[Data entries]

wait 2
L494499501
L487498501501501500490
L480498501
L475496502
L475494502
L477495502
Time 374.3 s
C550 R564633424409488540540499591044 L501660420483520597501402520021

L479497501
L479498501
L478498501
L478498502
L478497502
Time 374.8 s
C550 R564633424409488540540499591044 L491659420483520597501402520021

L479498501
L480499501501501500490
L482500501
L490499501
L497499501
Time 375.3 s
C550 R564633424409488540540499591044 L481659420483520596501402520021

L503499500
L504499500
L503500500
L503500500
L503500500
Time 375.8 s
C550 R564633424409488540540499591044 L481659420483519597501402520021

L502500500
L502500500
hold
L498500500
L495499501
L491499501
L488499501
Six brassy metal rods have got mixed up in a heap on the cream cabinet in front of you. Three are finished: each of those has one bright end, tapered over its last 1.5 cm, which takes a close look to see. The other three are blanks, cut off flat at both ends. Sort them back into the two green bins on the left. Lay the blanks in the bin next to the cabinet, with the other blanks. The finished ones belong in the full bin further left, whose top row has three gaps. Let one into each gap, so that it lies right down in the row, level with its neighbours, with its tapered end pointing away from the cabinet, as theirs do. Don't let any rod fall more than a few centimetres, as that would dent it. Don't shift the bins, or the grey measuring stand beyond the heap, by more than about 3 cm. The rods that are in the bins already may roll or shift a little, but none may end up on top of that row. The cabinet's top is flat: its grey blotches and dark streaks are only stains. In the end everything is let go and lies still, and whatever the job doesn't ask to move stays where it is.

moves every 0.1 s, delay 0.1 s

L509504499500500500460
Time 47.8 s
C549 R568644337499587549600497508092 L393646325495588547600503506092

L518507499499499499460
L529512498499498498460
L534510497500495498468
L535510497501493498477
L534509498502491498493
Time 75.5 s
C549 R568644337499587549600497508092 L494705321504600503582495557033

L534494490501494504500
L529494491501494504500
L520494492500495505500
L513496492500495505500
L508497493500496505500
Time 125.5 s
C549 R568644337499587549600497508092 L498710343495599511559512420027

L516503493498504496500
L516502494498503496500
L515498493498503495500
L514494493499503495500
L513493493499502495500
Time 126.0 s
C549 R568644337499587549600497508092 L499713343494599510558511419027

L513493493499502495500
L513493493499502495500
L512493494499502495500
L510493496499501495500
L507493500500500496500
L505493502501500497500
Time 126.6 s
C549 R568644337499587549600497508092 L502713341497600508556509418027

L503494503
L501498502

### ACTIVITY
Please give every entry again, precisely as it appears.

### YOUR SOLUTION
wait 2
L494499501
L487498501501501500490
L480498501
L475496502
L475494502
L477495502
Time 374.3 s
C550 R564633424409488540540499591044 L501660420483520597501402520021

L479497501
L479498501
L478498501
L478498502
L478497502
Time 374.8 s
C550 R564633424409488540540499591044 L491659420483520597501402520021

L479498501
L480499501501501500490
L482500501
L490499501
L497499501
Time 375.3 s
C550 R564633424409488540540499591044 L481659420483520596501402520021

L503499500
L504499500
L503500500
L503500500
L503500500
Time 375.8 s
C550 R564633424409488540540499591044 L481659420483519597501402520021

L502500500
L502500500
hold
L498500500
L495499501
L491499501
L488499501
Six brassy metal rods have got mixed up in a heap on the cream cabinet in front of you. Three are finished: each of those has one bright end, tapered over its last 1.5 cm, which takes a close look to see. The other three are blanks, cut off flat at both ends. Sort them back into the two green bins on the left. Lay the blanks in the bin next to the cabinet, with the other blanks. The finished ones belong in the full bin further left, whose top row has three gaps. Let one into each gap, so that it lies right down in the row, level with its neighbours, with its tapered end pointing away from the cabinet, as theirs do. Don't let any rod fall more than a few centimetres, as that would dent it. Don't shift the bins, or the grey measuring stand beyond the heap, by more than about 3 cm. The rods that are in the bins already may roll or shift a little, but none may end up on top of that row. The cabinet's top is flat: its grey blotches and dark streaks are only stains. In the end everything is let go and lies still, and whatever the job doesn't ask to move stays where it is.

moves every 0.1 s, delay 0.1 s

L509504499500500500460
Time 47.8 s
C549 R568644337499587549600497508092 L393646325495588547600503506092

L518507499499499499460
L529512498499498498460
L534510497500495498468
L535510497501493498477
L534509498502491498493
Time 75.5 s
C549 R568644337499587549600497508092 L494705321504600503582495557033

L534494490501494504500
L529494491501494504500
L520494492500495505500
L513496492500495505500
L508497493500496505500
Time 125.5 s
C549 R568644337499587549600497508092 L498710343495599511559512420027

L516503493498504496500
L516502494498503496500
L515498493498503495500
L514494493499503495500
L513493493499502495500
Time 126.0 s
C549 R568644337499587549600497508092 L499713343494599510558511419027

L513493493499502495500
L513493493499502495500
L512493494499502495500
L510493496499501495500
L507493500500500496500
L505493502501500497500
Time 126.6 s
C549 R568644337499587549600497508092 L502713341497600508556509418027

L503494503
L501498502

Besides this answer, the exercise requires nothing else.